Dental hygienists are typically supervised by a licensed dentist, but the exact requirements change depending on where you work. In some situations, dental hygienists work under multiple doctors throughout their workweek.

As of writing, dental careers are seeing a significant increase in demand. Dentists believe this is because of advancements in dental hygiene and equipment, leading to patients keeping their teeth for longer. This, in turn, requires more visits to the dentist.

A dental hygienist career can be an excellent choice for applicants interested in a health science career but are worried about working in a high-stress environment. Dental hygienists work at their own pace and do not have to worry about life or death situations when treating their patients.

Paramedic and Emergency Medical Technician (EMT) Careers

If you want a job helping people but do not want to spend all day working in a hospital, a paramedic or EMT career can be an excellent choice.
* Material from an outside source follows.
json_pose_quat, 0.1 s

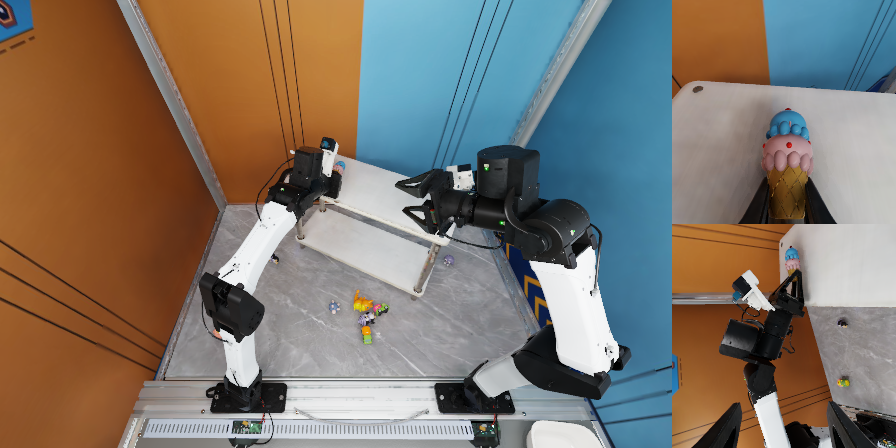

Paramedic and EMT careers are considered high stress because both jobs involve treating patients on the spot, some of who may have life-threatening conditions. As a paramedic or an EMT, you are the first person to respond to a medical emergency.

In addition to treating patients on the scene, you are responsible for transporting the patient to the hospital or other medical facility. Both jobs require more physical activity compared to other health science careers. Typically, paramedics and EMTs work in pairs, but some medical facilities have a different procedure.

Radiation Therapist Careers

The exact requirements to become a radiation therapist change depending on the hospital you are applying in, with some requiring additional schooling or certification. No matter where you work, you must be properly licensed to handle radiology equipment. Administering the wrong dosage of radiation causes serious health issues, so it is not a career you get into without the right level of training.

Radiation therapy is part of the oncology branch, which focuses on medicine for diagnosing, preventing or treating cancer. Radiation therapists often work in a hospital alongside a larger oncology team. In addition to administering radiation treatment, radiation therapists provide emotional comfort to patients.

Phlebotomist Careers

Phlebotomists are some of the most common medical careers, especially among recent graduates. It is one of the easiest health science careers to overlook, as many are unaware what it entails. A phlebotomist is responsible for drawing blood from a patient, which is common in numerous medical tests.

Phlebotomists commonly work in hospital and doctor settings, but others work in donation centers or research facilities. Handling blood is a delicate task. When you are dealing with diseased blood, you risk infecting yourself or someone else if you do not follow the proper safety procedures.

Being detail-oriented is a helpful trait for phlebotomists since they deal with numerous blood samples throughout the day. Blood samples are nearly identical, so a good phlebotomist has a system in place to differentiate between all the samples. Since drawing blood is so common in medical procedures, phlebotomists typically find work no matter where they live.

Medical Billing and Coding

Medical billing and coding are easy health science careers to overlook because they do not directly involve treating patients. Medical coding plays an important role in the healthcare process.

Medical billing and coding professions focus on gathering a patient’s history and recording everything about his or her current treatment and insurance information. All of this is used by doctors and other healthcare professionals to come up with a treatment plan.

Medical coders take care of many patients throughout the day. It requires a great deal of concentration because coders must juggle different codes and jargon for dozens of patients. Attention to detail is vital, as many medical codes look similar but are used for vastly different treatment plans.

Medical billing requires an equal amount of attention. Different medical procedures exist with similar names, but vastly different costs. Health insurance plans often cover specific operations, so you must precisely report what is included in the bill to make sure the patient receives the proper coverage from their insurance provider.